Apakah anda sudah “gila” sehingga ingin membuka bisnis restoran di pinggir pantai, jauh dari pusat kota pula? Pertanyaan ini yang kerap dikenang oleh Susanto, pemilik Resoran Bamboo House, bila bertutur tentang terobosan yang dilakukannya 21 tahun yang lalu, tepatnya Tahun 1986.
Sahabat dan sanak saudaranya hampir-hampir tidak percaya kalau Susanto mau membuka bisnis restoran di pinggir kota. Lumrah saja bila pertanyaan yang “menyakitkan” ini diajukan kepada Susanto pada awal-awal dia merintis usaha restorannya di Desa Fodo, Laowömaru. (Alamat lengkap: Bamboo House, Jl. Arah Pelud Binaka, Laowömaru, Desa Fodo, Gunung Sitoli. Telp. 22326)
Pada masa-masa tersebut, kenang Susanto, bisnis restoran di Kota Gunung Sitoli mengalami “stagnant” sehingga pria yang beristri Hartati Zebua ini mencoba “memutar otak” dan mencari terobosan baru dalam menjalankan bisnis restoran di Pulau Nias.
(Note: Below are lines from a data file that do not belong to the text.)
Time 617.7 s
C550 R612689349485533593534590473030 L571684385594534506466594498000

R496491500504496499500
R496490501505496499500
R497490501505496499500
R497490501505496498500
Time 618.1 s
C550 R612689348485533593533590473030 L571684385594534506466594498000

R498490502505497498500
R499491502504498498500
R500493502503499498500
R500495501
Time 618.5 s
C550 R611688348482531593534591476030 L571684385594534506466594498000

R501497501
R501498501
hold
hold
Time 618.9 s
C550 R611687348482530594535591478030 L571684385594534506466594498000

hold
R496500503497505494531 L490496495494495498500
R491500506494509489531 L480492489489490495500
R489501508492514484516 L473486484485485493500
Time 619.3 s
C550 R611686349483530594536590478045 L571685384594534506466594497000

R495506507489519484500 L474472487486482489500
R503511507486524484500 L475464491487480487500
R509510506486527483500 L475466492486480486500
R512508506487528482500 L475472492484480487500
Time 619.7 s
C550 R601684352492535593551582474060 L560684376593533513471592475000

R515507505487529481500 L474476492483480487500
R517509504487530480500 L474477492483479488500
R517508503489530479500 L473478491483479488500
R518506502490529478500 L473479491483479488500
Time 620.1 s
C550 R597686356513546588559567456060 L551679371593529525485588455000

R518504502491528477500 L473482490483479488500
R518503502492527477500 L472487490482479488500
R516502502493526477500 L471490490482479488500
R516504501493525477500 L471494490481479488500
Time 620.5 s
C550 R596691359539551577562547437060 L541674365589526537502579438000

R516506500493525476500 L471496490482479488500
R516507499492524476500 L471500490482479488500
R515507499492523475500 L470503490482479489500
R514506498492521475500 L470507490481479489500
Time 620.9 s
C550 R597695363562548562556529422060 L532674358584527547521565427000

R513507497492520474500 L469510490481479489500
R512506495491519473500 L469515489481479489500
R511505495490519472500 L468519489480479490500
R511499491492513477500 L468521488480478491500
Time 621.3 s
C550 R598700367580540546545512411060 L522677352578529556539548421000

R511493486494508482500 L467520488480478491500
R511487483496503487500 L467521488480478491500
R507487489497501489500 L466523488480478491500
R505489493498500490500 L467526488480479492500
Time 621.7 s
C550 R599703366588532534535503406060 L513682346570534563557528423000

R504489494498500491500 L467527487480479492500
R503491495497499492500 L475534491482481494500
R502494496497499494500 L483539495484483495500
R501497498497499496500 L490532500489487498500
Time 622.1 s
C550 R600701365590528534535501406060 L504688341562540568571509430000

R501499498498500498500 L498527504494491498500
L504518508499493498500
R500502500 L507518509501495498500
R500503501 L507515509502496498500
Susanto berkeyakinan bahwa tempat makan di luar kota yang berdekatan dengan tempat rekreasi pasti dibutuhkan oleh masyarakat Gunung Sitoli yang ingin mencari suasana rileks di luar rutinitas mereka sehari-hari. Dan pada saat itu, tempat makan yang memenuhi kriteria Susanto belum ada di Nias, khususnya di Gunung Sitoli. Peluang inilah yang kemudian “dibidik” oleh Susanto. Meskipun beberapa kalangan dekatnya meragukan hal ini, Susanto jalan terus mencoba meraih mimpinya.
Sewa Tempat dengan Botol Bekas
Kendala modal adalah hal jamak yang dihadapi oleh pebisnis dalam memulai usaha. Tidak jarang di antara pelaku bisnis, khususnya pemula, sering “merengek ke kiri dan/atau ke kanan” dalam mengumpulkan modal. Tapi tindakan ini tidak dilakukan oleh Susanto. Ia menyiasati kekurangan modalnya dengan kreatifitas!
Metode penyewaan tempat usaha dengan Botol Bekas adalah salah satu contohnya. ”Waktu awal-awal tempat ini bukan milik saya, saya menyewanya dengan menyerahkan semua botol bekas minuman pelanggan kepada pemilik tempat usaha”, ungkap Susanto. “Dan setelah saya hitung-hitung, ternyata, nilai botol bekas tersebut bisa mencapai satu juta rupiah per bulan pada saat itu”, lanjutnya pula.
Sejak hari pertama dibuka, tutur Susanto, Restoran Bamboo House langsung “diserbu” oleh pelanggan. “Langsung rame saat mulai dibuka. Saya tidak perlu menunggu berhari-hari, berminggu-minggu, atau berbulan-bulan menantikan pelanggan. Dugaan saya bahwa masyarakat Gunung Sitoli membutuhkan tempat makan di luar kota terbukti benar”, tegas Susanto membenarkan ”instinct” bisnisnya.
Setelah 3 tahun menjalankan bisnis restorannya, tempat usaha yang disewa dengan botol ini akhirnya menjadi hak milik keluarga Susanto. Bahkan, kini pria yan memiliki 4 anak ini telah mengembangkan bisnisnya dengan membeli tanah di seberang restorannya, seberang jalan, di pinggir pantai.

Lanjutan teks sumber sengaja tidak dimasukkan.